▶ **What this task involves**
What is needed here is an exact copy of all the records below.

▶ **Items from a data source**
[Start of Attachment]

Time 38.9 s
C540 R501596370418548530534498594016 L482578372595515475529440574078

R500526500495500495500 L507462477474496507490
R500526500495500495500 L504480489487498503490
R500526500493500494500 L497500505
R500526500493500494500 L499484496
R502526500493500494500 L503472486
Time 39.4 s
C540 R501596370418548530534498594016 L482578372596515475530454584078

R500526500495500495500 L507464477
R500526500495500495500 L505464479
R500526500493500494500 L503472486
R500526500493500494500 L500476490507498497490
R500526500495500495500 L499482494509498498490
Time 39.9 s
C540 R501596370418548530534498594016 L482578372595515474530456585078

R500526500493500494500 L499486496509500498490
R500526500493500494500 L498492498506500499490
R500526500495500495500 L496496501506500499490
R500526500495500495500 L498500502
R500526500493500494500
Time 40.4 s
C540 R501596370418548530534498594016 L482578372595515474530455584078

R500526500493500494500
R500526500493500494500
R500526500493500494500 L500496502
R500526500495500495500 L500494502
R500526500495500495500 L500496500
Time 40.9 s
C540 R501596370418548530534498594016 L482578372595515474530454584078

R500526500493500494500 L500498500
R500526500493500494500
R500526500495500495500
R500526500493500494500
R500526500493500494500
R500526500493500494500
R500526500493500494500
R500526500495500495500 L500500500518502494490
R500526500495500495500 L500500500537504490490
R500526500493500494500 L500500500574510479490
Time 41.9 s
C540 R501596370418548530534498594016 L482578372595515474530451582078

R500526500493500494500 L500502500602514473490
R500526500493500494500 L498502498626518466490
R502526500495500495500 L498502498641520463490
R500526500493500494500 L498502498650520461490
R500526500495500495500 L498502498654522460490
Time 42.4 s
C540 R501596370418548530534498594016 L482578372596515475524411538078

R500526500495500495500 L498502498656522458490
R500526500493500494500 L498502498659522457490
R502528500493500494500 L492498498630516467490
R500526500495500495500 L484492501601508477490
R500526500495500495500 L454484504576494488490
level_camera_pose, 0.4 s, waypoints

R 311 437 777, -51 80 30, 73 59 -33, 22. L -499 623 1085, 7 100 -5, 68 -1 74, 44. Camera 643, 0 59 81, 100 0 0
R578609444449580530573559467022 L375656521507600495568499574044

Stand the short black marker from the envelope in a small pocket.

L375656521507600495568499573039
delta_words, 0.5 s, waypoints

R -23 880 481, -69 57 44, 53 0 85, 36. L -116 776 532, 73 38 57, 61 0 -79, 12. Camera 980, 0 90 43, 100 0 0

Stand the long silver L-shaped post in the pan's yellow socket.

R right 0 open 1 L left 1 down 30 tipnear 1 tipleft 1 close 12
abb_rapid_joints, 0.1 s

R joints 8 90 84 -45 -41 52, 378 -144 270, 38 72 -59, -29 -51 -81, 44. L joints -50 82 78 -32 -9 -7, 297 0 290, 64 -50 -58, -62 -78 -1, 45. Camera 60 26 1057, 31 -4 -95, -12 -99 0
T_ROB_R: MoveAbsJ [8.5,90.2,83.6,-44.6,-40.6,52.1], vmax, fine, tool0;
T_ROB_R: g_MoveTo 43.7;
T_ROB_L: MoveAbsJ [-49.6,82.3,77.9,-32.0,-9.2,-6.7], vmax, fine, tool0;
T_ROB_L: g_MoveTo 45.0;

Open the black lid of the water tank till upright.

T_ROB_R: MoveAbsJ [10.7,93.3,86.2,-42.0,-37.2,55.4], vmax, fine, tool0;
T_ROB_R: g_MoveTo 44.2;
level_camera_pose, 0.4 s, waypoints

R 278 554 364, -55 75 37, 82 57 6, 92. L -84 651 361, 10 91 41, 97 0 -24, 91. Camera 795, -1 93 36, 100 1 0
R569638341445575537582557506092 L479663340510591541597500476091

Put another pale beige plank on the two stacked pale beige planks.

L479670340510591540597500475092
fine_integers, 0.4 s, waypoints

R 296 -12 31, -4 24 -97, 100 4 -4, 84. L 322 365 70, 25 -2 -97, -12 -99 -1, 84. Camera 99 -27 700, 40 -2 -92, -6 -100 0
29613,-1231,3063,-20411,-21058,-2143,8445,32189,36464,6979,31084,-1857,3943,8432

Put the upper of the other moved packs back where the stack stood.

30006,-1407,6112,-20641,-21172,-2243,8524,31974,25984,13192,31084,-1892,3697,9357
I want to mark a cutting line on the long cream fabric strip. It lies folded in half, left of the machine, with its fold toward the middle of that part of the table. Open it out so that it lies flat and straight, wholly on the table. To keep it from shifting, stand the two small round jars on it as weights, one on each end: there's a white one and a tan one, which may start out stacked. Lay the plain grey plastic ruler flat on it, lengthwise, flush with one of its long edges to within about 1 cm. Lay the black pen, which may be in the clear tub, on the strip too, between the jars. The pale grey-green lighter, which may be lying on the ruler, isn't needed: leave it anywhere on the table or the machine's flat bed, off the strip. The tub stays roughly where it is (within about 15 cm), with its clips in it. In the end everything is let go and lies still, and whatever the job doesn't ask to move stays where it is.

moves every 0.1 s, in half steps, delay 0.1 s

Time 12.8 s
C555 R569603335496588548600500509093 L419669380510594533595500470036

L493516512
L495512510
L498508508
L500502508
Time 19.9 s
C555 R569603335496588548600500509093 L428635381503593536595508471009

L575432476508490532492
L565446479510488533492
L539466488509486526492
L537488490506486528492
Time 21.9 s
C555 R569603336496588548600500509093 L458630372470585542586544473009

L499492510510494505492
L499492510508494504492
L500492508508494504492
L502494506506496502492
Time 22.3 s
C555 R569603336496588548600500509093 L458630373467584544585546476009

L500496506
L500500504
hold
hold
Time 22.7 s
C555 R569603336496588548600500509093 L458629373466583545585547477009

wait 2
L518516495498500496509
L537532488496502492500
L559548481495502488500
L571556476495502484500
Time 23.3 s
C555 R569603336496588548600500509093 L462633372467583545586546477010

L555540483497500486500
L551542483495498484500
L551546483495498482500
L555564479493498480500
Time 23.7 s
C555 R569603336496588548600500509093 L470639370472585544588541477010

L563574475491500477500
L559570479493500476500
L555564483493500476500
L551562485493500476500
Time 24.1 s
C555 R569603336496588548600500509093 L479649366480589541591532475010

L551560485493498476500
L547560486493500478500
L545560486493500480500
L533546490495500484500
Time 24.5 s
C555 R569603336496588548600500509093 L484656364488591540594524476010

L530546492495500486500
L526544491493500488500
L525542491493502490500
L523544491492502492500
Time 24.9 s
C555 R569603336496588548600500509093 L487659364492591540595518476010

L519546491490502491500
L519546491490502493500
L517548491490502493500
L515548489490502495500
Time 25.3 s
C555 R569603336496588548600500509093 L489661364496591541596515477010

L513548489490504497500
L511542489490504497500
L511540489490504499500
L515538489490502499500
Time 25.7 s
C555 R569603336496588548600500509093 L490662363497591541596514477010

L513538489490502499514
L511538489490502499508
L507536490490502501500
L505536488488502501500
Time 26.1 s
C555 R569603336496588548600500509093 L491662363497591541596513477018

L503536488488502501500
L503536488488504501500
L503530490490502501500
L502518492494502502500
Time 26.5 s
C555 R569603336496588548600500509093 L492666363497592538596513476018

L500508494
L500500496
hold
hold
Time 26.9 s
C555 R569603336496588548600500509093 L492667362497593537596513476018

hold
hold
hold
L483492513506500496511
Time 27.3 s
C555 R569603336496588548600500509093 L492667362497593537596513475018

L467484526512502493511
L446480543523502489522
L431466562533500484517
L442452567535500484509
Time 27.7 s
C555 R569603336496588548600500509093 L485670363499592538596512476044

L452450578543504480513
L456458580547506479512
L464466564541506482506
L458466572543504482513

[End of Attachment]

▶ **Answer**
Time 38.9 s
C540 R501596370418548530534498594016 L482578372595515475529440574078

R500526500495500495500 L507462477474496507490
R500526500495500495500 L504480489487498503490
R500526500493500494500 L497500505
R500526500493500494500 L499484496
R502526500493500494500 L503472486
Time 39.4 s
C540 R501596370418548530534498594016 L482578372596515475530454584078

R500526500495500495500 L507464477
R500526500495500495500 L505464479
R500526500493500494500 L503472486
R500526500493500494500 L500476490507498497490
R500526500495500495500 L499482494509498498490
Time 39.9 s
C540 R501596370418548530534498594016 L482578372595515474530456585078

R500526500493500494500 L499486496509500498490
R500526500493500494500 L498492498506500499490
R500526500495500495500 L496496501506500499490
R500526500495500495500 L498500502
R500526500493500494500
Time 40.4 s
C540 R501596370418548530534498594016 L482578372595515474530455584078

R500526500493500494500
R500526500493500494500
R500526500493500494500 L500496502
R500526500495500495500 L500494502
R500526500495500495500 L500496500
Time 40.9 s
C540 R501596370418548530534498594016 L482578372595515474530454584078

R500526500493500494500 L500498500
R500526500493500494500
R500526500495500495500
R500526500493500494500
R500526500493500494500
R500526500493500494500
R500526500493500494500
R500526500495500495500 L500500500518502494490
R500526500495500495500 L500500500537504490490
R500526500493500494500 L500500500574510479490
Time 41.9 s
C540 R501596370418548530534498594016 L482578372595515474530451582078

R500526500493500494500 L500502500602514473490
R500526500493500494500 L498502498626518466490
R502526500495500495500 L498502498641520463490
R500526500493500494500 L498502498650520461490
R500526500495500495500 L498502498654522460490
Time 42.4 s
C540 R501596370418548530534498594016 L482578372596515475524411538078

R500526500495500495500 L498502498656522458490
R500526500493500494500 L498502498659522457490
R502528500493500494500 L492498498630516467490
R500526500495500495500 L484492501601508477490
R500526500495500495500 L454484504576494488490
level_camera_pose, 0.4 s, waypoints

R 311 437 777, -51 80 30, 73 59 -33, 22. L -499 623 1085, 7 100 -5, 68 -1 74, 44. Camera 643, 0 59 81, 100 0 0
R578609444449580530573559467022 L375656521507600495568499574044

Stand the short black marker from the envelope in a small pocket.

L375656521507600495568499573039
delta_words, 0.5 s, waypoints

R -23 880 481, -69 57 44, 53 0 85, 36. L -116 776 532, 73 38 57, 61 0 -79, 12. Camera 980, 0 90 43, 100 0 0

Stand the long silver L-shaped post in the pan's yellow socket.

R right 0 open 1 L left 1 down 30 tipnear 1 tipleft 1 close 12
abb_rapid_joints, 0.1 s

R joints 8 90 84 -45 -41 52, 378 -144 270, 38 72 -59, -29 -51 -81, 44. L joints -50 82 78 -32 -9 -7, 297 0 290, 64 -50 -58, -62 -78 -1, 45. Camera 60 26 1057, 31 -4 -95, -12 -99 0
T_ROB_R: MoveAbsJ [8.5,90.2,83.6,-44.6,-40.6,52.1], vmax, fine, tool0;
T_ROB_R: g_MoveTo 43.7;
T_ROB_L: MoveAbsJ [-49.6,82.3,77.9,-32.0,-9.2,-6.7], vmax, fine, tool0;
T_ROB_L: g_MoveTo 45.0;

Open the black lid of the water tank till upright.

T_ROB_R: MoveAbsJ [10.7,93.3,86.2,-42.0,-37.2,55.4], vmax, fine, tool0;
T_ROB_R: g_MoveTo 44.2;
level_camera_pose, 0.4 s, waypoints

R 278 554 364, -55 75 37, 82 57 6, 92. L -84 651 361, 10 91 41, 97 0 -24, 91. Camera 795, -1 93 36, 100 1 0
R569638341445575537582557506092 L479663340510591541597500476091

Put another pale beige plank on the two stacked pale beige planks.

L479670340510591540597500475092
fine_integers, 0.4 s, waypoints

R 296 -12 31, -4 24 -97, 100 4 -4, 84. L 322 365 70, 25 -2 -97, -12 -99 -1, 84. Camera 99 -27 700, 40 -2 -92, -6 -100 0
29613,-1231,3063,-20411,-21058,-2143,8445,32189,36464,6979,31084,-1857,3943,8432

Put the upper of the other moved packs back where the stack stood.

30006,-1407,6112,-20641,-21172,-2243,8524,31974,25984,13192,31084,-1892,3697,9357
I want to mark a cutting line on the long cream fabric strip. It lies folded in half, left of the machine, with its fold toward the middle of that part of the table. Open it out so that it lies flat and straight, wholly on the table. To keep it from shifting, stand the two small round jars on it as weights, one on each end: there's a white one and a tan one, which may start out stacked. Lay the plain grey plastic ruler flat on it, lengthwise, flush with one of its long edges to within about 1 cm. Lay the black pen, which may be in the clear tub, on the strip too, between the jars. The pale grey-green lighter, which may be lying on the ruler, isn't needed: leave it anywhere on the table or the machine's flat bed, off the strip. The tub stays roughly where it is (within about 15 cm), with its clips in it. In the end everything is let go and lies still, and whatever the job doesn't ask to move stays where it is.

moves every 0.1 s, in half steps, delay 0.1 s

Time 12.8 s
C555 R569603335496588548600500509093 L419669380510594533595500470036

L493516512
L495512510
L498508508
L500502508
Time 19.9 s
C555 R569603335496588548600500509093 L428635381503593536595508471009

L575432476508490532492
L565446479510488533492
L539466488509486526492
L537488490506486528492
Time 21.9 s
C555 R569603336496588548600500509093 L458630372470585542586544473009

L499492510510494505492
L499492510508494504492
L500492508508494504492
L502494506506496502492
Time 22.3 s
C555 R569603336496588548600500509093 L458630373467584544585546476009

L500496506
L500500504
hold
hold
Time 22.7 s
C555 R569603336496588548600500509093 L458629373466583545585547477009

wait 2
L518516495498500496509
L537532488496502492500
L559548481495502488500
L571556476495502484500
Time 23.3 s
C555 R569603336496588548600500509093 L462633372467583545586546477010

L555540483497500486500
L551542483495498484500
L551546483495498482500
L555564479493498480500
Time 23.7 s
C555 R569603336496588548600500509093 L470639370472585544588541477010

L563574475491500477500
L559570479493500476500
L555564483493500476500
L551562485493500476500
Time 24.1 s
C555 R569603336496588548600500509093 L479649366480589541591532475010

L551560485493498476500
L547560486493500478500
L545560486493500480500
L533546490495500484500
Time 24.5 s
C555 R569603336496588548600500509093 L484656364488591540594524476010

L530546492495500486500
L526544491493500488500
L525542491493502490500
L523544491492502492500
Time 24.9 s
C555 R569603336496588548600500509093 L487659364492591540595518476010

L519546491490502491500
L519546491490502493500
L517548491490502493500
L515548489490502495500
Time 25.3 s
C555 R569603336496588548600500509093 L489661364496591541596515477010

L513548489490504497500
L511542489490504497500
L511540489490504499500
L515538489490502499500
Time 25.7 s
C555 R569603336496588548600500509093 L490662363497591541596514477010

L513538489490502499514
L511538489490502499508
L507536490490502501500
L505536488488502501500
Time 26.1 s
C555 R569603336496588548600500509093 L491662363497591541596513477018

L503536488488502501500
L503536488488504501500
L503530490490502501500
L502518492494502502500
Time 26.5 s
C555 R569603336496588548600500509093 L492666363497592538596513476018

L500508494
L500500496
hold
hold
Time 26.9 s
C555 R569603336496588548600500509093 L492667362497593537596513476018

hold
hold
hold
L483492513506500496511
Time 27.3 s
C555 R569603336496588548600500509093 L492667362497593537596513475018

L467484526512502493511
L446480543523502489522
L431466562533500484517
L442452567535500484509
Time 27.7 s
C555 R569603336496588548600500509093 L485670363499592538596512476044

L452450578543504480513
L456458580547506479512
L464466564541506482506
L458466572543504482513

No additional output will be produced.